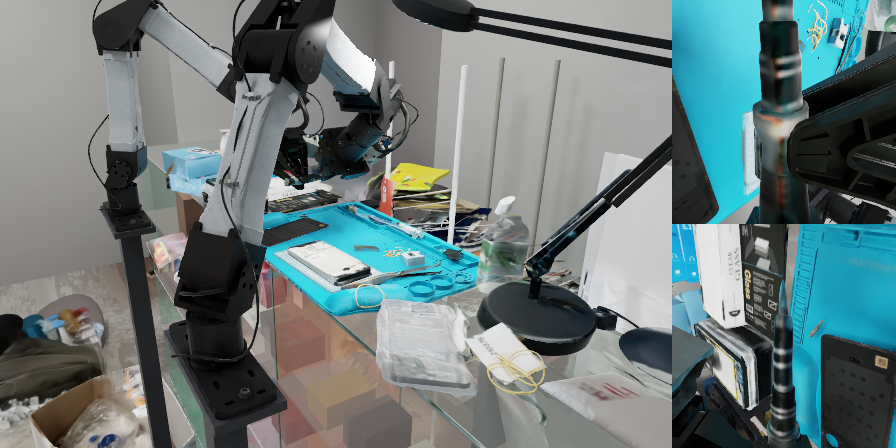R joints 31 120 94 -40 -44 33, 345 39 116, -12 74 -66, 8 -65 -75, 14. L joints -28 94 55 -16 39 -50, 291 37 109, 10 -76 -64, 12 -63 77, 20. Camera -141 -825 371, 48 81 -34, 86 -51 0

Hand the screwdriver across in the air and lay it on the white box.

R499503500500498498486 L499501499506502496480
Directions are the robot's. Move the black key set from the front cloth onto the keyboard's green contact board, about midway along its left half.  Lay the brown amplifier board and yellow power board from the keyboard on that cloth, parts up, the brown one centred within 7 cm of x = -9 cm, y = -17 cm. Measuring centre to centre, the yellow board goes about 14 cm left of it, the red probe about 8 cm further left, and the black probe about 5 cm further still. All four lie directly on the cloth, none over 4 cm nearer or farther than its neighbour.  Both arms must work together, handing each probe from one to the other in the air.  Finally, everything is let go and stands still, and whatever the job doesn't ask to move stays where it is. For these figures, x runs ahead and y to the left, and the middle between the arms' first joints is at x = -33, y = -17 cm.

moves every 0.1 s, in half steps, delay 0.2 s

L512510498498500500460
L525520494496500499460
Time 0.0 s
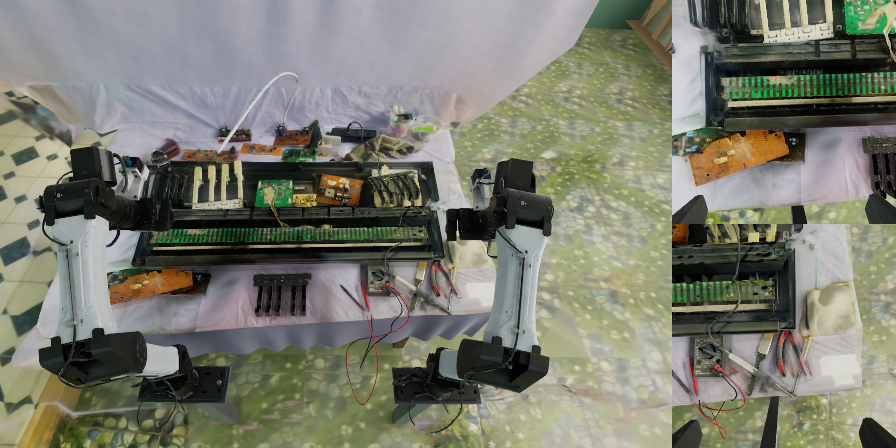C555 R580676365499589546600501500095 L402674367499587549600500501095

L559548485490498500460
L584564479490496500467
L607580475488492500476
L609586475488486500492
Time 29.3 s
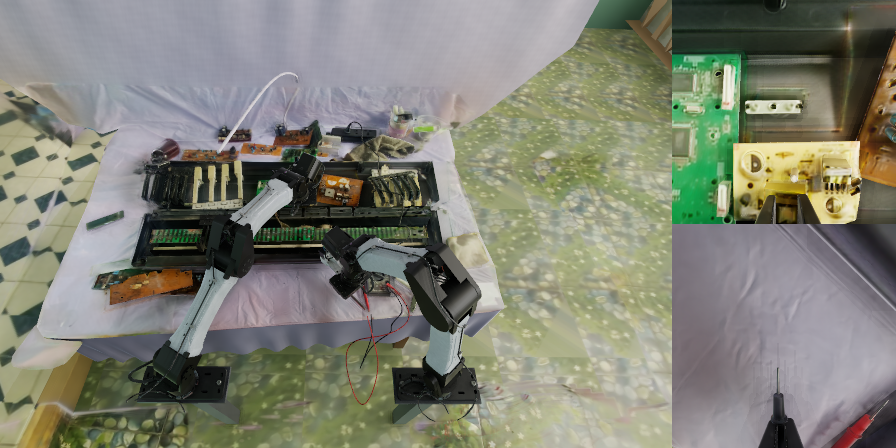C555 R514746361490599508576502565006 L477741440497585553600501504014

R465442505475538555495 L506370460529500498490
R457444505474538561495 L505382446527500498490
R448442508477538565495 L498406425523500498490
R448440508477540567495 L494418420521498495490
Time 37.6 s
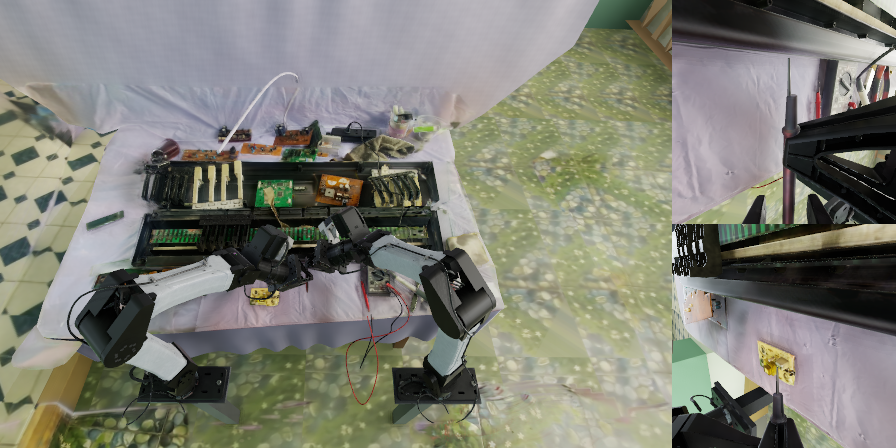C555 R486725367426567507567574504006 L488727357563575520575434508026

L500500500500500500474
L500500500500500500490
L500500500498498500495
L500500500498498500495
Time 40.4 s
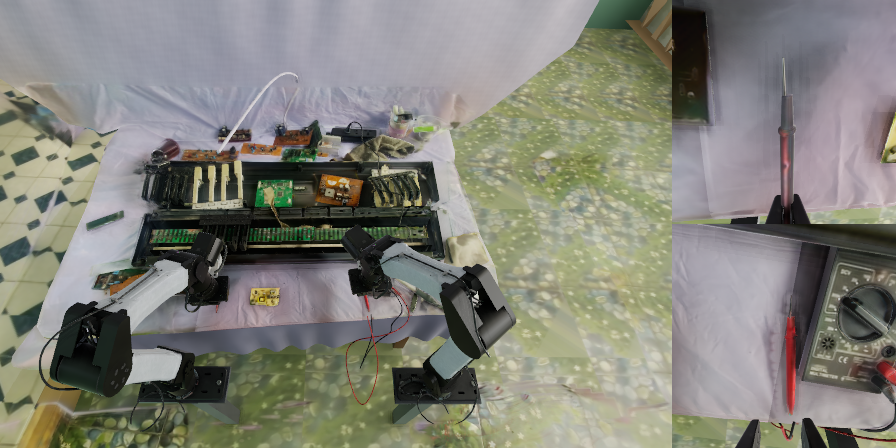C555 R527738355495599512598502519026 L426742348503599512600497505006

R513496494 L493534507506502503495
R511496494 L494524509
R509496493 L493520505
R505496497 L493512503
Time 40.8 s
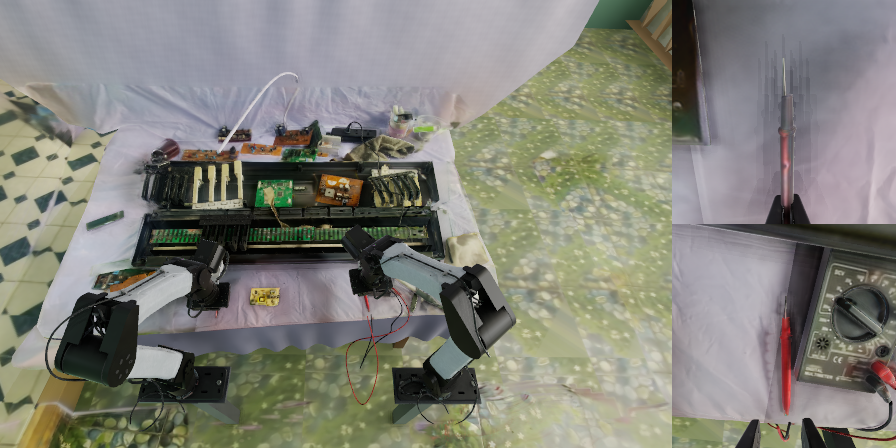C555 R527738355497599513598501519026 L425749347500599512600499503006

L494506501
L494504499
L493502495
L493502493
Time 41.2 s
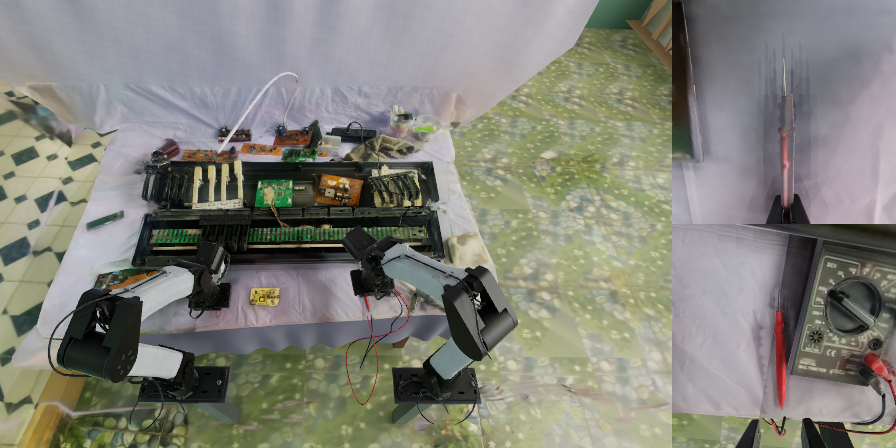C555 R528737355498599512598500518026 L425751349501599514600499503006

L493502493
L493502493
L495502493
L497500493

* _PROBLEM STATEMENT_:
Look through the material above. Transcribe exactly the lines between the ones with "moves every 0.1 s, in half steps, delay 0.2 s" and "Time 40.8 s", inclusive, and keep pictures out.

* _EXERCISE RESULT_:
moves every 0.1 s, in half steps, delay 0.2 s

L512510498498500500460
L525520494496500499460
Time 0.0 s
C555 R580676365499589546600501500095 L402674367499587549600500501095

L559548485490498500460
L584564479490496500467
L607580475488492500476
L609586475488486500492
Time 29.3 s
C555 R514746361490599508576502565006 L477741440497585553600501504014

R465442505475538555495 L506370460529500498490
R457444505474538561495 L505382446527500498490
R448442508477538565495 L498406425523500498490
R448440508477540567495 L494418420521498495490
Time 37.6 s
C555 R486725367426567507567574504006 L488727357563575520575434508026

L500500500500500500474
L500500500500500500490
L500500500498498500495
L500500500498498500495
Time 40.4 s
C555 R527738355495599512598502519026 L426742348503599512600497505006

R513496494 L493534507506502503495
R511496494 L494524509
R509496493 L493520505
R505496497 L493512503
Time 40.8 s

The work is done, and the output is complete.